5 things to watch this Easter weekend – 7 to 10 April

Vincent Gallo gets lost in the woods, while a priest travels on a mission to 19th-century Iceland.

6 April 2023

By Sam Wigley

Godland (2022)

Where’s it on? Cinemas nationwide

Timed for an Easter release, this spiritual epic charts the efforts of a 19th-century Danish pastor to set up a church in a remote part of Iceland. Icelandic director Hlynur Pálmason (A White, White Day, 2019) has been slowly building a rep on the international circuit but here goes for broke with an austere, Carl Dreyer-esque drama, stunningly shot and composed within a 1.33:1 aspect ratio. Werner Herzog and even the Scorsese of Silence (2016) may be other reference points for a story of a religious community attempting civilisation within wild, untamed landscapes.

Top Hat (1935)

Where’s it on? Selected cinemas, including BFI Southbank

Top Hat (1935)

A great screwball comedy that also happens to boast a soundtrack of wall-to-wall bangers by Irving Berlin – notably ‘Cheek to Cheek’ – Top Hat is the crowning achievement of the 10 films that Ginger Rogers and Fred Astaire danced through together. Kicking off in London, climaxing on the gondolas in Venice, but never actually leaving the RKO backlot, the plot is the usual tower of misunderstandings and romantic complications – the flimsiest of constructions to string together a succession of divine musical set-pieces against stunning art-deco sets. The film is back in selected cinemas, tied to the Rogers season currently at BFI Southbank.

Laurin (1989)

Where’s it on? Blu-ray

Laurin (1989)

Here’s another off-grid rediscovery from the Second Run DVD label: a horror-tinged German drama centred around a young girl experiencing night-time visions in an early 19th-century port town where a child killer is at large. It’s the directorial debut of one Robert Sigl, who fills his frames with atmospheric detail – shadows, oil lamps, wolves and the like. Freudian undercurrents and the mood of sexual unease suggest a kinship with Angela Carter’s revisionist fairytales, the Czech film Valerie and Her Week of Wonders (1970) or even the childhood terrors of films like Celia (1989) or The Reflecting Skin (1990). 

King of Kings (1961)

Where’s it on? BBC Two, Friday, 10am

King of Kings (1961)

The Easter television schedules are rarely without one of Hollywood’s old Biblical epics. This year we get King of Kings, Nicholas Ray’s version of the life of Christ. Although not one of Ray’s best films, there’s fascination in seeing his established interest in outsiders and rebels transposed to Jesus, with Jeffrey Hunter playing the Son of God as a maverick rabble-rouser haunted by interior anguish. Only Orson Welles could have narrated it, with Ray Bradbury brought on board to brush up the ending and Miklós Rózsa composing the kind of mammoth choral score affectionately pastiched by the Coen brothers in Hail, Caesar! (2016). 

Essential Killing (2010)

Where’s it on?

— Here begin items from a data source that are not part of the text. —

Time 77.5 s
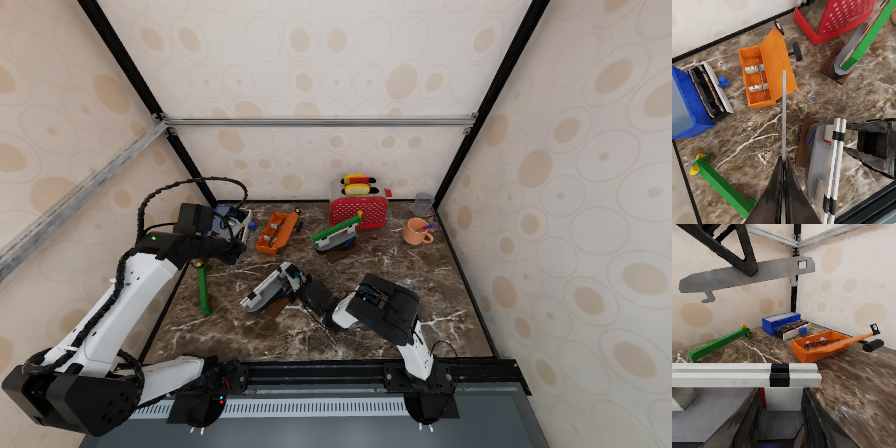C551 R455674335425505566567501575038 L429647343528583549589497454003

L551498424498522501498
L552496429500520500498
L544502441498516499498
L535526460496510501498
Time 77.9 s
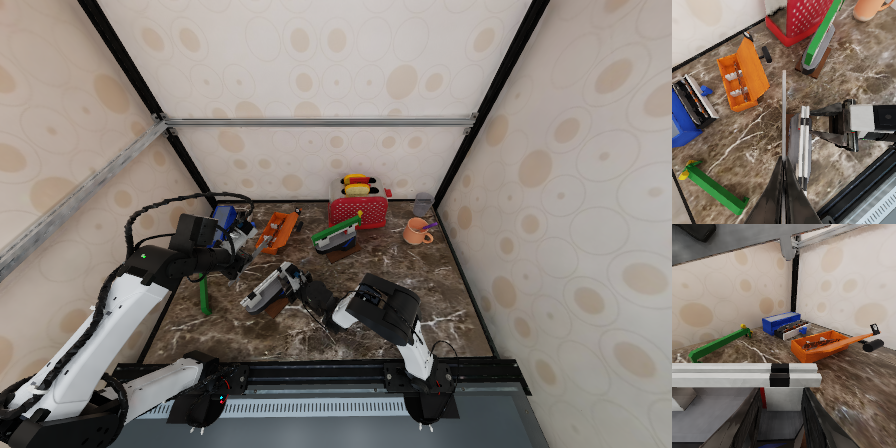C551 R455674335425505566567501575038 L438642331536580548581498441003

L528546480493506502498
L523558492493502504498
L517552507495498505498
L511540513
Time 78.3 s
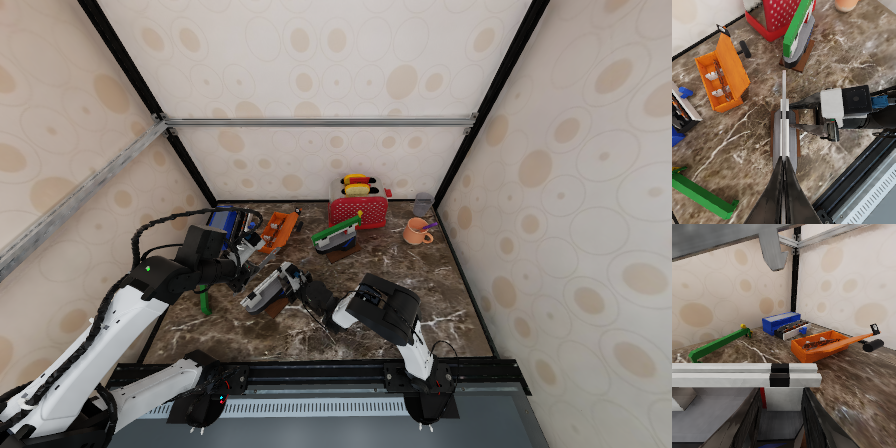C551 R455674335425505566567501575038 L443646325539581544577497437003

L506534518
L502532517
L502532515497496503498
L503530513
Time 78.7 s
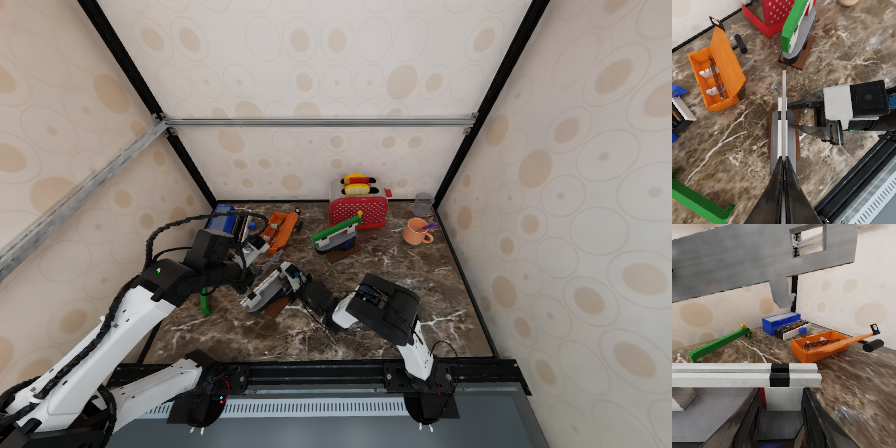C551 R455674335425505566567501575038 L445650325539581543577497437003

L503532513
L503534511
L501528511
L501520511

BFI Player

Essential Killing (2010)

Unlikely casting, but Vincent Gallo plays a Taliban soldier who is captured by US forces, detained and tortured, but slips through his captors’ fingers while being transported to Poland. So begins a survivalist odyssey through snow-covered forests – foraging for food, killing those who cross his path. This terse action thriller is one of four films by Jerzy Skolimowski being added to the subscription menu on BFI Player this week, along with his early feature Le Départ (1967), his uncanny London-set romance Deep End (1970) and latest release EO (2022), which shares Essential Killing’s taste for animal-centred surrealism.